In Paula’s class ‘were students that already presented with learning difficulties. Learning Japanese,
which is phonetic, and the fact that they were the only class receiving this instruction really made a
difference to their academic focus. Their confidence grew exponentially and this in turn affected
their other academic subjects through a renewed focus to learning’, Paula says.
Through TPDL, Paula improved her own range of languages; upskilled in her professional knowledge
of languages pedagogy and discussed an observed lesson with a facilitator once a term. She
embraced the idea of task-supported learning and found that it worked in other areas of the
curriculum she needed to teach. For example in a science lesson she found her students became
motivated and excited about building a paper plane when she allowed them to take control of
negotiating the design of the plane and the ways to test how well it worked. Exploring the features
and performance of a paper plane became a task for the students. Paula feels that language
teachers are sometimes unfairly pigeonholed as doing something different and she wanted to show
that strategies useful to learning languages work in other areas as well. Many people view learning
languages as too difficult but Paula’s class have demonstrated that this is not so.
Task-supported learning suited this class who had not always done well at an earlier stage of their
education. They felt special as, initially, they were the only students in the school learning Japanese.
At a Middle School event parents saw how well their sons were doing: Japanese even became a
secret code that boosted students’ morale. Paula also detected a positive social spin-off in her class
because of the success in Japanese learning. Learning Japanese distinguished her class from the rest
of the school.
Students in an adjacent classroom heard Paula’s class learning Japanese and asked if they could
learn as well. She arranged to take this second class for Japanese lessons.
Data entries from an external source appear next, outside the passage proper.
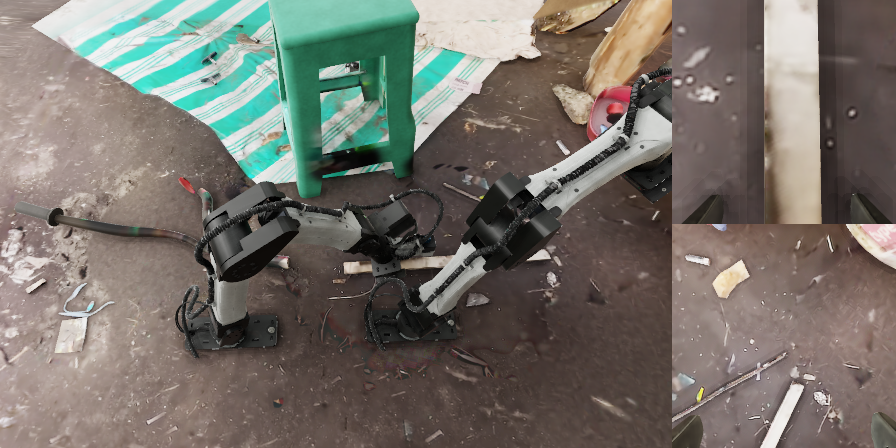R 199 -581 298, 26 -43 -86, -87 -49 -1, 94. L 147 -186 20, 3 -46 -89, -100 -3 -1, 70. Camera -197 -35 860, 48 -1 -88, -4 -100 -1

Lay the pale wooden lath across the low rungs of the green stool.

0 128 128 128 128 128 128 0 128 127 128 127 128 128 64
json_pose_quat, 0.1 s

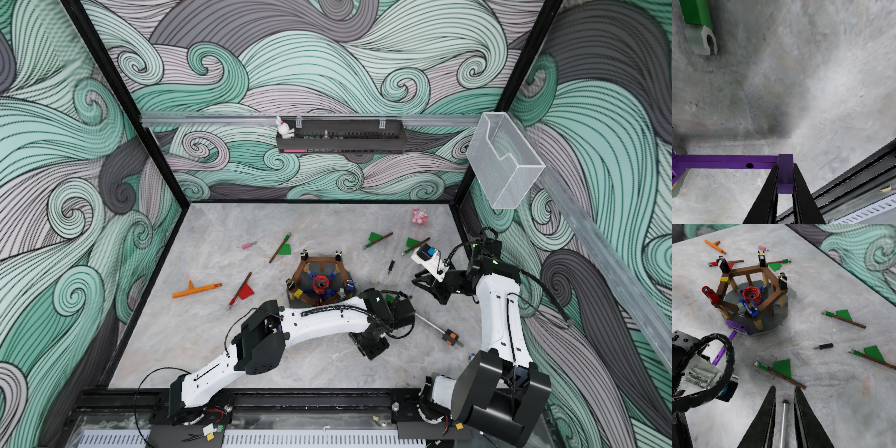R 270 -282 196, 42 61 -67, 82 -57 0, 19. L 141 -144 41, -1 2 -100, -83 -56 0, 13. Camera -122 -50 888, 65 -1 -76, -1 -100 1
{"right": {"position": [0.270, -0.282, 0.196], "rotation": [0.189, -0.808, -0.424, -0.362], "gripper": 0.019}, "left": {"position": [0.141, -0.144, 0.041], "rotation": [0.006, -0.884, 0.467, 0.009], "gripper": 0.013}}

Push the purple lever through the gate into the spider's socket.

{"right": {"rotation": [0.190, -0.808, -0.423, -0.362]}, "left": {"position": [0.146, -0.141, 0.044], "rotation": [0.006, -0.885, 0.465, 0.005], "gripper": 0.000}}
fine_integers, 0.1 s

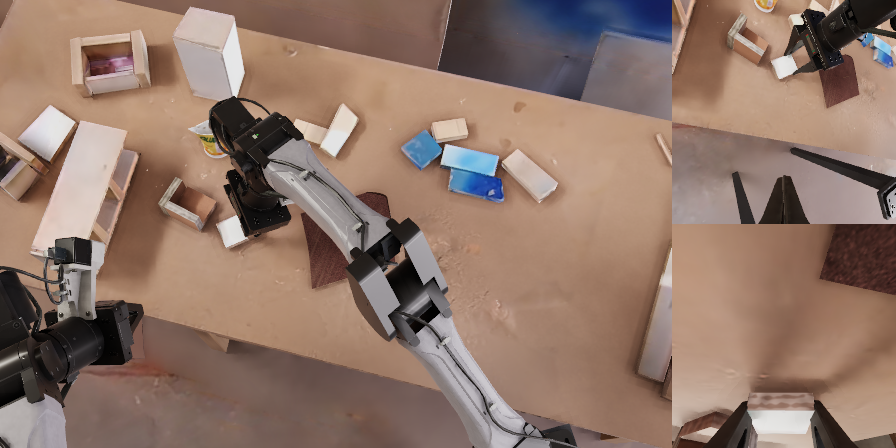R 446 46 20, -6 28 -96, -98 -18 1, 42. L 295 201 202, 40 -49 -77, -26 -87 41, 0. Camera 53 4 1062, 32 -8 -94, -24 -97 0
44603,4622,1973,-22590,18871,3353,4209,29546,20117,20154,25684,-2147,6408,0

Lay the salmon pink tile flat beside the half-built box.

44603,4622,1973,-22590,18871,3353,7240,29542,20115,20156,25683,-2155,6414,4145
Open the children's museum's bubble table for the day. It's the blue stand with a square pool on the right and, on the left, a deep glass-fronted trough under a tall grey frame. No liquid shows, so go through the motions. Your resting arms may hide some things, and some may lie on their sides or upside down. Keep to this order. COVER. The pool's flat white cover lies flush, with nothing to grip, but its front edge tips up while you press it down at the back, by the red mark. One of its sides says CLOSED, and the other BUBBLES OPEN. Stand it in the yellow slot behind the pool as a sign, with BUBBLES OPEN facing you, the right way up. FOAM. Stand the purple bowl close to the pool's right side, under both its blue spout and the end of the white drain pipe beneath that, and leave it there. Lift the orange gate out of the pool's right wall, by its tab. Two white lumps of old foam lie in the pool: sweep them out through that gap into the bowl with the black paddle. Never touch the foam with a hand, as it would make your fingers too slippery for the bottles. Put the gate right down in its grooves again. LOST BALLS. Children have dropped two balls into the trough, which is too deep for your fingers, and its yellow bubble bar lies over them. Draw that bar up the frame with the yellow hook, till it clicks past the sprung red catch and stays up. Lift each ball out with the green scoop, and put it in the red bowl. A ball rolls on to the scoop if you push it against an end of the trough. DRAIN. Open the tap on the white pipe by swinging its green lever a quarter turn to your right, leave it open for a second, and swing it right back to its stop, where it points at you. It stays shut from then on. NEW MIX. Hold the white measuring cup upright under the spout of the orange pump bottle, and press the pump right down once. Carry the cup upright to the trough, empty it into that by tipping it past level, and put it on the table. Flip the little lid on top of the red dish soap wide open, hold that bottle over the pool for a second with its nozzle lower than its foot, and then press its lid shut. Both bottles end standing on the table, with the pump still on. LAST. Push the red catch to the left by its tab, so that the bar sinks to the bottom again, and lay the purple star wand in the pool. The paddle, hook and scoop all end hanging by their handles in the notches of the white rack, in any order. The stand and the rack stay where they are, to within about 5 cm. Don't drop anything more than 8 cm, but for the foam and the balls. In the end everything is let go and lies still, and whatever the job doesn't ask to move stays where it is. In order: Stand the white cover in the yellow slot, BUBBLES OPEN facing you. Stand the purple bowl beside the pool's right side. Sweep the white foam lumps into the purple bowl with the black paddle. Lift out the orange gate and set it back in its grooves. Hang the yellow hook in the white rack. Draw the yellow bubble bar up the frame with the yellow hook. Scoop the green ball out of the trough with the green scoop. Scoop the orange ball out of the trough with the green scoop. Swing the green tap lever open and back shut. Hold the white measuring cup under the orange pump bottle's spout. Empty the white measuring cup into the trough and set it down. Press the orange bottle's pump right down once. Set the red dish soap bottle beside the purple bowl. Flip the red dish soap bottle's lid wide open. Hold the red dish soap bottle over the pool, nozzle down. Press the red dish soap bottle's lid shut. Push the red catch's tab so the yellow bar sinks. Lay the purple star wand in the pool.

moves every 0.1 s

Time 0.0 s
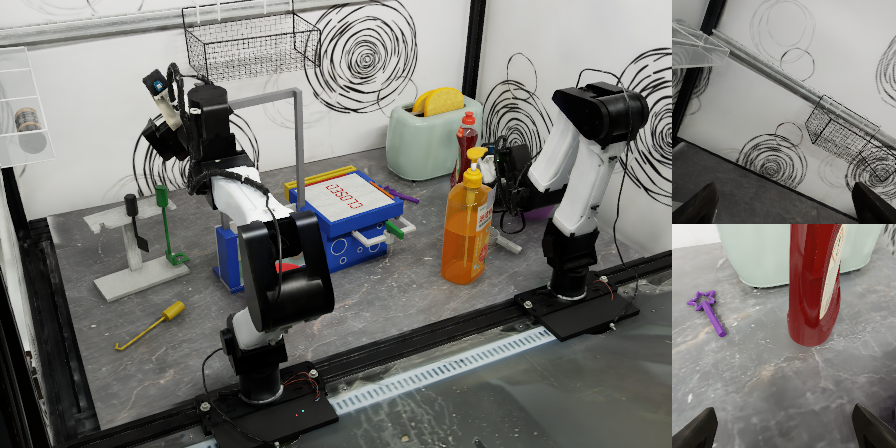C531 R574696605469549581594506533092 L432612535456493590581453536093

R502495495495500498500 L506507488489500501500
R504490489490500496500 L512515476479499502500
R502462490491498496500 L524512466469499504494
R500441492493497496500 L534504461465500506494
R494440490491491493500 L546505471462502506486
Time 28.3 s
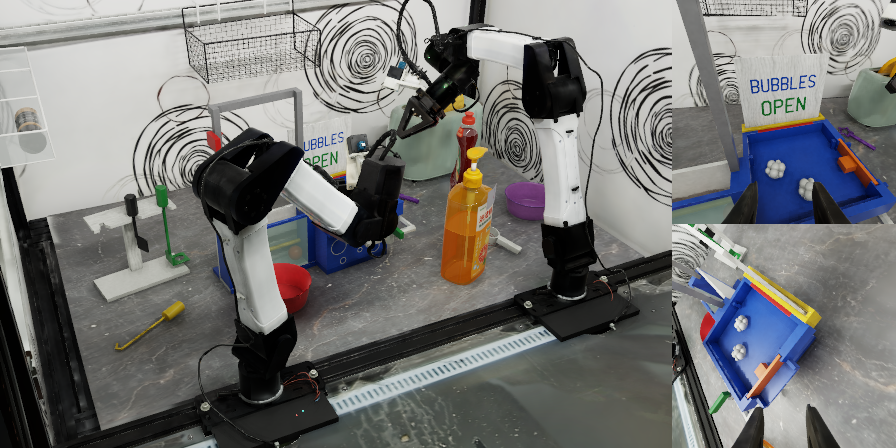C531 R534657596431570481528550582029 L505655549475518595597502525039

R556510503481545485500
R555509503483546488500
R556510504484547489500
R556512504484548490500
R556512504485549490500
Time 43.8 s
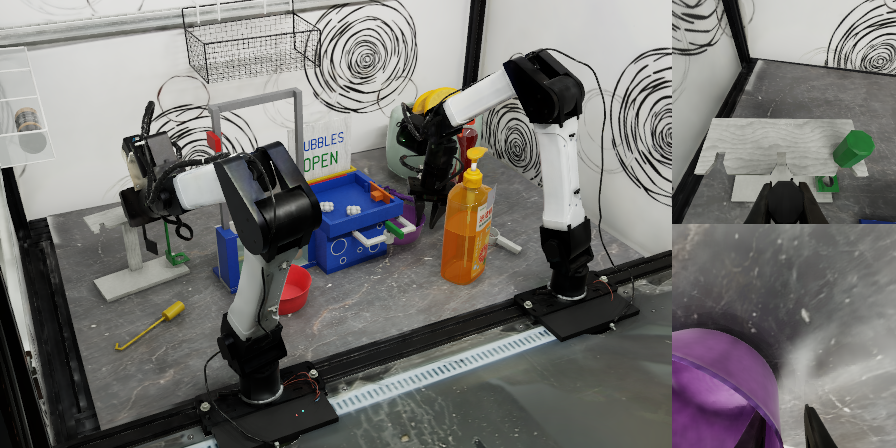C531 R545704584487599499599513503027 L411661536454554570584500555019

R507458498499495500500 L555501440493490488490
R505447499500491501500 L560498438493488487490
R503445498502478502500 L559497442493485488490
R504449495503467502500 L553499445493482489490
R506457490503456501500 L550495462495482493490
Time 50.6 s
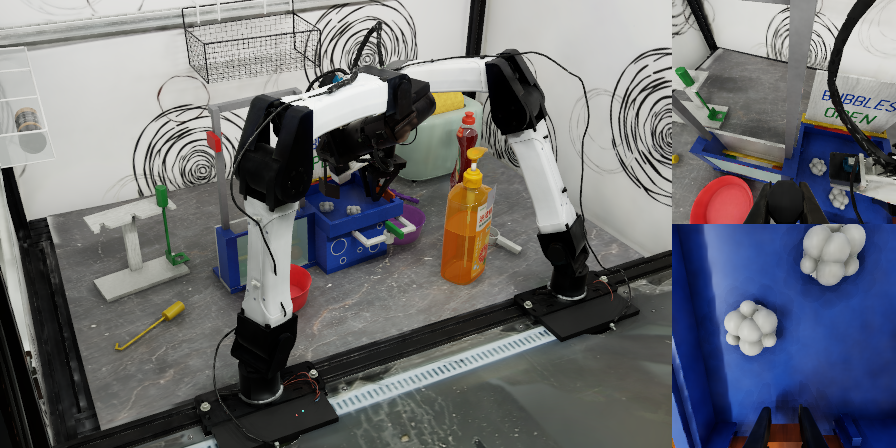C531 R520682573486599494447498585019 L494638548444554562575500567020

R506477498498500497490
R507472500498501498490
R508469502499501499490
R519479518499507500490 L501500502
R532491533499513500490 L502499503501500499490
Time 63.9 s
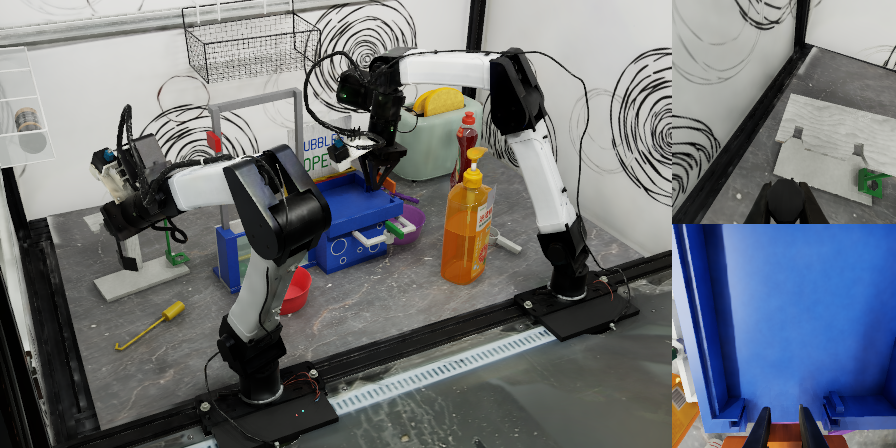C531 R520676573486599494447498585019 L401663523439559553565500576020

As part of TPDL she learnt French through Te Kura The Correspondence School and her students
liked the fact that she was on a learning journey as well as them. She understood how they were
feeling as they grappled with learning a new language.
A staff member at her school noticed that students removed their shoes outside the Japanese
classroom and asked why. Until then that teacher had no idea that it is customary to remove shoes
when you enter a home or school in Japan.
Paula’s teaching of Japanese has enthused her students, raised the profile of her potentially slower
class, taught her colleagues something about Japanese culture and languages are becoming an
integral part of education at Hereworth School.